Here is a subtle point: To find out how good different actions are, you have to try them. You have to explore the space of states and actions. The current Q value tells you how good you think each action is, but only if you follow it up with other good actions. A good action you take now can be wiped out by a bad action you take later. And an exploratory action by definition may be bad. “Enemy has 20 goliaths, I know making hydras is good, but this time let’s explore the option of making zerglings.” You’re doing one thing, which includes exploring, and learning something else, the best policy which doesn’t include exploring. Since you’re not following the policy that you’re learning, Q-learning is called an off-policy learning algorithm. It’s not quite obvious how to do that, is it!

The solution. It may not be obvious, but the solution is simple. You believe your Q values, and update them based on your belief. I’ll write a version as pseudocode—slightly different choices are possible at pretty much every point.
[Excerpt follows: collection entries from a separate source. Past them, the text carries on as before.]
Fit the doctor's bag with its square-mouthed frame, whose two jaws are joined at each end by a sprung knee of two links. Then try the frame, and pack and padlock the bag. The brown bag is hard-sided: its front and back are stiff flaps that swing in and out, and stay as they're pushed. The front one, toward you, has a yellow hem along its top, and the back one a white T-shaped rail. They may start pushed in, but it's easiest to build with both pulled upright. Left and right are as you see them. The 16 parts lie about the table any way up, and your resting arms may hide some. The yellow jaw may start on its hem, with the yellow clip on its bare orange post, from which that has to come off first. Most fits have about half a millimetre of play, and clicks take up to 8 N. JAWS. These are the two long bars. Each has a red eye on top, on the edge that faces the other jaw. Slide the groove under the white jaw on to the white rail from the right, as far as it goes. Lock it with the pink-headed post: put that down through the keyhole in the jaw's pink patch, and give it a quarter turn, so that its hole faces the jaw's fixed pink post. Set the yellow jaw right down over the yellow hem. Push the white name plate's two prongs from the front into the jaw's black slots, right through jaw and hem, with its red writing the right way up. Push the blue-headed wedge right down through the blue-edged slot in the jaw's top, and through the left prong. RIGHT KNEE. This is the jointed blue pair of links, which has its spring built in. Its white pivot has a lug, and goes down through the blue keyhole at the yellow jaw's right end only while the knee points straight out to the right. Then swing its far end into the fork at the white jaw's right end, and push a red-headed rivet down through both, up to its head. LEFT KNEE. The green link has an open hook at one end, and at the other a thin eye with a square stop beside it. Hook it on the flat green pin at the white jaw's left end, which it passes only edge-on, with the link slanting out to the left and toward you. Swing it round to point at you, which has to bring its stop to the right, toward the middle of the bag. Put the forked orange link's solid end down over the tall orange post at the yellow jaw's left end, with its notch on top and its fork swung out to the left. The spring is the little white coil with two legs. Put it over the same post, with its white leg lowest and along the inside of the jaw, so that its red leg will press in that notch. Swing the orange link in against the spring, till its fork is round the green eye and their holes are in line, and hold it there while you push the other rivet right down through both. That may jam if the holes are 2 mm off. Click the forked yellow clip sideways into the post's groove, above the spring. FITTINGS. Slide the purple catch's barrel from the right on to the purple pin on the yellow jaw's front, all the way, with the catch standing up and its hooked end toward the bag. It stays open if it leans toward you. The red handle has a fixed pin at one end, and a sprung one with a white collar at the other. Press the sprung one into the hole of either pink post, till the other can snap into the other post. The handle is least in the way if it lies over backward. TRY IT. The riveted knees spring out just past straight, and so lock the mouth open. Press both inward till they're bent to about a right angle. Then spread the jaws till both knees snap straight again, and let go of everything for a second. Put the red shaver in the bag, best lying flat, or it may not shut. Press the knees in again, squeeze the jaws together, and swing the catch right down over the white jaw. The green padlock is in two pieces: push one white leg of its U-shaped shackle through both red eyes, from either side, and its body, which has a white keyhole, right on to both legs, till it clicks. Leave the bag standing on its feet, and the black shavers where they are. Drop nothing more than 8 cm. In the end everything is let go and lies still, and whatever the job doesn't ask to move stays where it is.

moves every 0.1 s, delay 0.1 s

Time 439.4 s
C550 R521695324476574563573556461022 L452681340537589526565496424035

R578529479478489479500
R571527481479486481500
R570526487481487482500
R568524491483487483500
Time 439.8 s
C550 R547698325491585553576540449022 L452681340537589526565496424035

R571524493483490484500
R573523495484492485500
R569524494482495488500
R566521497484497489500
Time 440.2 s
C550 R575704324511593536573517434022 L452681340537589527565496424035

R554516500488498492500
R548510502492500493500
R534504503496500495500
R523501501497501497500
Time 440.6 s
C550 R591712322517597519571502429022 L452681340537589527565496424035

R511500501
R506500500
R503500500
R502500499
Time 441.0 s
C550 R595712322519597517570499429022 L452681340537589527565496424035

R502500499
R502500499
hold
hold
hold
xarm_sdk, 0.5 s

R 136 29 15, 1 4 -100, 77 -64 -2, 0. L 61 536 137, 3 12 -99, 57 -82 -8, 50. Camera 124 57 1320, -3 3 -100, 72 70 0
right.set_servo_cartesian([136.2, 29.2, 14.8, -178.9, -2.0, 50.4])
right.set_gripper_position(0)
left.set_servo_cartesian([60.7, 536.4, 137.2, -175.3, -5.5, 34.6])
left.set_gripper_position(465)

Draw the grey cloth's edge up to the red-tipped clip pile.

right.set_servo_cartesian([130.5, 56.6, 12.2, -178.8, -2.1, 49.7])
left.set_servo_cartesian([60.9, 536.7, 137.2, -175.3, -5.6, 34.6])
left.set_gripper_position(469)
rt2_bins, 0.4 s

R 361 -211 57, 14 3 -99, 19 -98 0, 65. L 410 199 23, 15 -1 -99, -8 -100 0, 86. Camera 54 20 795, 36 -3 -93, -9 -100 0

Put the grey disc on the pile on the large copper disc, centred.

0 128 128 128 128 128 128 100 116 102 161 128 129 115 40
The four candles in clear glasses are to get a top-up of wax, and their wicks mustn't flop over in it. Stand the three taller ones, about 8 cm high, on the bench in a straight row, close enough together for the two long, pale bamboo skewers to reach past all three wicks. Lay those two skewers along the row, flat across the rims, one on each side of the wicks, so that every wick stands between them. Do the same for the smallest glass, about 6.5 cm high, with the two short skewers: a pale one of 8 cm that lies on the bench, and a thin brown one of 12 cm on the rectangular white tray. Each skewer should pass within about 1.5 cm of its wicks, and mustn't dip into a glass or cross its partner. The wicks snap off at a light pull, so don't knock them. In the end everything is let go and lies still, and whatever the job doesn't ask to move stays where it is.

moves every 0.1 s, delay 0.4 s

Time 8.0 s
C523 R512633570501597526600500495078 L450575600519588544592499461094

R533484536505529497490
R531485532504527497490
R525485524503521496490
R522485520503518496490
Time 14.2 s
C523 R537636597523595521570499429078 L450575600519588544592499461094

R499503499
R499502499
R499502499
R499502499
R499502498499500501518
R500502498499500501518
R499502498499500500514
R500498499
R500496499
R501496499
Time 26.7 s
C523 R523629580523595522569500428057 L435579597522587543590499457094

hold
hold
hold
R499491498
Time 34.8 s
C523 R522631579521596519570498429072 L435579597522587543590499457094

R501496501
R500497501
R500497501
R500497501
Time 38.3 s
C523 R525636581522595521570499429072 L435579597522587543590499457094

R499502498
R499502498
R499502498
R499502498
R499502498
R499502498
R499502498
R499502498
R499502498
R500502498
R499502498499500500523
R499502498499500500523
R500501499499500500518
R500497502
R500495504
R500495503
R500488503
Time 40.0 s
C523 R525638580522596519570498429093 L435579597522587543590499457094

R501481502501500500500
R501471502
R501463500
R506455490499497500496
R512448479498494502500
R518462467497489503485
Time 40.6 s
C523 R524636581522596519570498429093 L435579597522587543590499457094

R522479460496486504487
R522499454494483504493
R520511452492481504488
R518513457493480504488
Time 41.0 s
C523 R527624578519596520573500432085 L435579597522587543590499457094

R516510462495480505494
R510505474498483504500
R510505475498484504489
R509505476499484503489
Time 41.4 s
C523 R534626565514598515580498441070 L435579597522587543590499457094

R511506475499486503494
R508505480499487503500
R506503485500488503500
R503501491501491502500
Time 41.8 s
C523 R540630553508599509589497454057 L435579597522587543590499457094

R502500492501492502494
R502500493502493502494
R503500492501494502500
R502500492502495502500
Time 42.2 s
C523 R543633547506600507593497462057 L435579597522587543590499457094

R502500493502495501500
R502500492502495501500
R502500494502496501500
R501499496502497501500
You need two numbers, a learning rate alpha between 0 and 1 that says how much you update Q, and a discount factor gamma between 0 and 1 that says how far into the future to trust your Q values. It makes sense to decrease the learning rate as you go on, but in practice it’s common to set a fixed value. Normally alpha should be not too far from 0.

You also need to plug in a function approximation model that can update Q(s, a) by a given amount. Neural nets work. Many other models also work. Overkill uses a linear fit to its large number of features.

initialize Q (note 1)
for each game {
  for each game state s where you make a decision {
    r <- 1 if the game was just won (note 2)
      or 0 if the game was lost or you’re still playing
    a <- choose an action (note 3)
    update model Q(s, a) += alpha * (r + gamma * nextQ - Q(s, a)) (note 4)
  }
}

1. You can initialize Q any way you want. Constant values or random values work. If you have an idea what values may be good, you can try to give the algorithm a head start.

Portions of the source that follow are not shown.